Updated on 2022-03-13 GMT+08:00

Batch and Timeout

For most models, especially small models, chip inference using batch input brings performance improvement. Batch inference greatly improves the data throughput and chip utilization. Although a certain amount of latency is generated, the overall performance of the system is improved. Therefore, to build a high-performance application, the input batch needs to be the largest batch allowed by the latency.

To make batch operations more simple and flexible, the Matrix module supports the timeout mechanism. Users can configure is_repeat_timeout_flag in the config file to set whether to enable timeout waiting, and configure wait_inputdata_max_time to set the timeout duration. If timeout parameters are set, the system transfers null pointers when calling the Process function after timeout. You need to compile the code logic for timeout processing, which stores the received data in a queue and performs inference until the received data is sufficient to form a batch. You can use the hiai::MultiTypeQueue queue provided by the Matrix module. To prevent data starvation, a timeout duration must be specified by using the timeout setting API based on the latency requirement of the application. When the timeout duration expires, the Matrix module calls the main processing flow of the engine. Users can obtain and process the data in the queue to avoid starvation.
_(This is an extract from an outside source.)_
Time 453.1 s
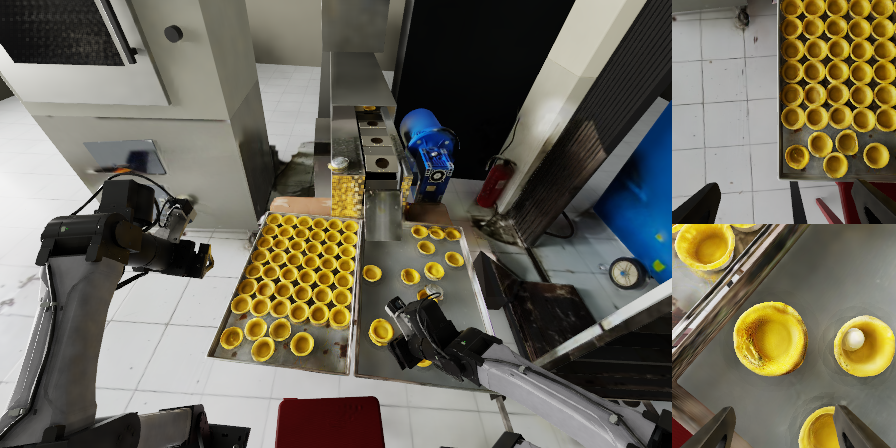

If the model input is multiple batches and you want to send data of each batch to the model manager (inference engine) for inference, you need to add the following code logic:

  1. You need to apply for a buffer space on the device side to store the data of each batch.
  2. When the inference engine on the device side receives data of all batches, you need to combine the data and store it in the buffer space allocated in 1.
  3. You can use the data in batches stored in the buffer space for inference only when the number of received batches on the device side is the same as that required for model inference.